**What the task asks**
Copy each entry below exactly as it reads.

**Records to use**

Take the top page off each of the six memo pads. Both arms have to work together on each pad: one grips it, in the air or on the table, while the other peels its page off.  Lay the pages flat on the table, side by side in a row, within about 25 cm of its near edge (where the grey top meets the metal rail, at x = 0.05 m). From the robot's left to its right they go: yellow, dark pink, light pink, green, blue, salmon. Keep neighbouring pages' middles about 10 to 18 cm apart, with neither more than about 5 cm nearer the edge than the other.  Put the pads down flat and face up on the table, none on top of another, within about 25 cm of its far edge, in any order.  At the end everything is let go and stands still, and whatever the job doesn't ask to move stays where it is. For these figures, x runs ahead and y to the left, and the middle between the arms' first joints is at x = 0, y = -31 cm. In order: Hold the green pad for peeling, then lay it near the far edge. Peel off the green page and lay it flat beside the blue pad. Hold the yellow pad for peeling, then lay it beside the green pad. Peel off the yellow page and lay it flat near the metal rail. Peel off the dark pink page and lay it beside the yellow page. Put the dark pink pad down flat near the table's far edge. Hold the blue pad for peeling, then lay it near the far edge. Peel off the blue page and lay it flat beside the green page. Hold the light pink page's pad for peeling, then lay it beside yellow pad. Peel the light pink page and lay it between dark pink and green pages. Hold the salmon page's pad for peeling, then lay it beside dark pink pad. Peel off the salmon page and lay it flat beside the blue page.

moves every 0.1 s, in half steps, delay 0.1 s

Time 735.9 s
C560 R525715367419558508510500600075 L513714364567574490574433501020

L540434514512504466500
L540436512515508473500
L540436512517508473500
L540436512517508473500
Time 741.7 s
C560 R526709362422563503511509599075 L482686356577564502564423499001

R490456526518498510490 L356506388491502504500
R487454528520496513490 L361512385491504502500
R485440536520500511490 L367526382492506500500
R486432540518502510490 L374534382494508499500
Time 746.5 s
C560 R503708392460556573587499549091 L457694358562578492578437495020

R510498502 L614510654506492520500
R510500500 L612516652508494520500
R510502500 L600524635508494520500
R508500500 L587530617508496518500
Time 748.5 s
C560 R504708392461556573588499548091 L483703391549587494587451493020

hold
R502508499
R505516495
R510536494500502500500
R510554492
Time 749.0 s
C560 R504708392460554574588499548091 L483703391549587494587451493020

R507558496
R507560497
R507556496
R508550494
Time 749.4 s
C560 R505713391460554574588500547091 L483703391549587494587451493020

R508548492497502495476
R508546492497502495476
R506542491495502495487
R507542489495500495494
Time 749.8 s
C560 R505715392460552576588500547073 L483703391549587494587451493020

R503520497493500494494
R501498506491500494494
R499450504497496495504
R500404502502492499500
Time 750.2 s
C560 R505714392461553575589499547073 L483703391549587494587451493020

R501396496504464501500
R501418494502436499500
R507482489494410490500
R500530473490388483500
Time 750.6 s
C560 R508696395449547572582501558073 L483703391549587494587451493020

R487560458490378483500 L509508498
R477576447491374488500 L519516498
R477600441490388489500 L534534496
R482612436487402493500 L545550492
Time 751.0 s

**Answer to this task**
Take the top page off each of the six memo pads. Both arms have to work together on each pad: one grips it, in the air or on the table, while the other peels its page off.  Lay the pages flat on the table, side by side in a row, within about 25 cm of its near edge (where the grey top meets the metal rail, at x = 0.05 m). From the robot's left to its right they go: yellow, dark pink, light pink, green, blue, salmon. Keep neighbouring pages' middles about 10 to 18 cm apart, with neither more than about 5 cm nearer the edge than the other.  Put the pads down flat and face up on the table, none on top of another, within about 25 cm of its far edge, in any order.  At the end everything is let go and stands still, and whatever the job doesn't ask to move stays where it is. For these figures, x runs ahead and y to the left, and the middle between the arms' first joints is at x = 0, y = -31 cm. In order: Hold the green pad for peeling, then lay it near the far edge. Peel off the green page and lay it flat beside the blue pad. Hold the yellow pad for peeling, then lay it beside the green pad. Peel off the yellow page and lay it flat near the metal rail. Peel off the dark pink page and lay it beside the yellow page. Put the dark pink pad down flat near the table's far edge. Hold the blue pad for peeling, then lay it near the far edge. Peel off the blue page and lay it flat beside the green page. Hold the light pink page's pad for peeling, then lay it beside yellow pad. Peel the light pink page and lay it between dark pink and green pages. Hold the salmon page's pad for peeling, then lay it beside dark pink pad. Peel off the salmon page and lay it flat beside the blue page.

moves every 0.1 s, in half steps, delay 0.1 s

Time 735.9 s
C560 R525715367419558508510500600075 L513714364567574490574433501020

L540434514512504466500
L540436512515508473500
L540436512517508473500
L540436512517508473500
Time 741.7 s
C560 R526709362422563503511509599075 L482686356577564502564423499001

R490456526518498510490 L356506388491502504500
R487454528520496513490 L361512385491504502500
R485440536520500511490 L367526382492506500500
R486432540518502510490 L374534382494508499500
Time 746.5 s
C560 R503708392460556573587499549091 L457694358562578492578437495020

R510498502 L614510654506492520500
R510500500 L612516652508494520500
R510502500 L600524635508494520500
R508500500 L587530617508496518500
Time 748.5 s
C560 R504708392461556573588499548091 L483703391549587494587451493020

hold
R502508499
R505516495
R510536494500502500500
R510554492
Time 749.0 s
C560 R504708392460554574588499548091 L483703391549587494587451493020

R507558496
R507560497
R507556496
R508550494
Time 749.4 s
C560 R505713391460554574588500547091 L483703391549587494587451493020

R508548492497502495476
R508546492497502495476
R506542491495502495487
R507542489495500495494
Time 749.8 s
C560 R505715392460552576588500547073 L483703391549587494587451493020

R503520497493500494494
R501498506491500494494
R499450504497496495504
R500404502502492499500
Time 750.2 s
C560 R505714392461553575589499547073 L483703391549587494587451493020

R501396496504464501500
R501418494502436499500
R507482489494410490500
R500530473490388483500
Time 750.6 s
C560 R508696395449547572582501558073 L483703391549587494587451493020

R487560458490378483500 L509508498
R477576447491374488500 L519516498
R477600441490388489500 L534534496
R482612436487402493500 L545550492
Time 751.0 s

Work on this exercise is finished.